New York –
Several major Wall Street banks have begun offering to facilitate trading in Russian debt in recent days, according to bank documents seen by Reuters, giving investors another chance to dispose of assets widely viewed in the West as toxic.
Most US and European banks had pulled out of the market in June after the Treasury Department banned US investors from buying any Russian securities as part of economic sanctions to punish Moscow for invading Ukraine, according to a investor who owns Russian securities and two bank sources.
After further guidance from the Treasury in July that allowed US holders to reduce their positions, Wall Street’s biggest firms have cautiously returned to the market for Russian government and corporate bonds, according to emails, client notes and other communications from six banks as well. such as interviews with sources.
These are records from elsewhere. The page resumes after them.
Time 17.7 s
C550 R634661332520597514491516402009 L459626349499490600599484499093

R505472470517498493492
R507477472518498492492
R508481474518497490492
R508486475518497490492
Banks in the market now include JPMorgan Chase & Co JPM.N, Bank of America Corp BAC.N, Citigroup Inc CN, Deutsche Bank AG DBKGn.DE, Barclays Plc BARC.L and Jefferies Financial Group Inc JEF.N, they show the documents
Here we report for the first time the return of Wall Street’s biggest firms, the details of the trades they offer to facilitate and the precautions they are taking to avoid breaching sanctions.
Bank of America, Barclays, Citi and JPMorgan declined to comment.
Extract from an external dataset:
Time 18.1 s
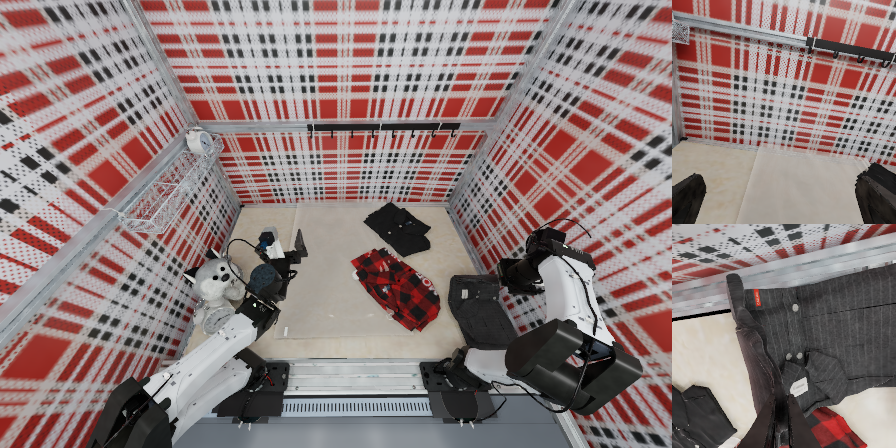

A Jefferies spokesman said it was “working within global sanctions guidelines to facilitate our clients’ needs to navigate this complicated situation.”
A source close to Deutsche Bank said the bank trades bonds for clients only on a request and case-by-case basis to further manage its exposure to Russia risk or that of its non-US clients, but will not do any new business . outside of these two categories.
About $40 billion of Russian sovereign bonds were outstanding before Russia began what it calls a “special military operation” in Ukraine in February. About half was held by foreign funds. Many investors were left stranded with Russian assets as their value plummeted, buyers disappeared and sanctions made trading difficult.
In May, two U.S. lawmakers asked JPMorgan and Goldman Sachs Group Inc GS.N for information about Russian debt deals, saying they could undermine sanctions.
The following month, the Treasury’s Office of Foreign Assets Control banned US money managers from buying any Russian debt or stocks in secondary markets, prompting banks to pull back.
Since then, regulators have taken steps to help ease investor pain.
The Treasury offered further guidance on July 22 to help settle default insurance payments on Russian bonds. He also clarified that banks could facilitate, clear and settle transactions in Russian securities if this would help US holders reduce their positions.
Separately, European regulators have also relaxed rules to allow investors to deal with Russian assets, allowing them to put them in so-called side pockets on a case-by-case basis.
The price of some Russian bonds has risen alongside renewed trading activity since late July. That could make the deals more attractive to investors and also help companies that sold protection against a Russian default.
For example, US bond manager PIMCO, which was on the hook for a payment of about $1 billion after Russia defaulted on its dollar debt in June, could now save about $300 million, it estimated an investor PIMCO declined to comment.
“There is a bid for local and foreign bonds for the first time in a long time,” said Gabriele Foa, portfolio manager at the Algebris Global Credit Opportunities Fund, which tracks the Russian stock market. “Some banks and brokers are using this offer to make it easier for investors who want to exit Russian positions to divest.”
Reuters was unable to establish who was buying the bonds.
Lots of rules
Some banks are offering to trade in Russian sovereign and corporate bonds, and some are offering to facilitate trading in bonds denominated in both rubles and US dollars, according to the documents and the investor who holds Russian securities. But they also ask customers for extra paperwork and remain risk-averse.
In a research update for clients on Wednesday, for example, Bank of America stated in red capitals: “Bank of America is now facilitating the divestment of Russian sovereign bonds and select corporate bonds.”
But it added that it would act as a “risk-free principal in client facilitation trades,” meaning a situation where a dealer buys a bond and immediately sells it. He also warned that there were “a lot of rules around the process” that remained subject to “protocol and certification.”
Approaches also differ between banks. In some cases, for example, banks offer clients to help divest their holdings, as well as other types of operations that would reduce exposure to Russian assets, while others limit operations only to the sale of assets
Investors are sometimes asked to sign documents before the trades are executed that would allow banks to cancel the trades if the settlement does not go through, risking leaving the banks with Russian paper on their books, according to a of the documents and the investor.
One bank warned customers that settlements would take longer than usual.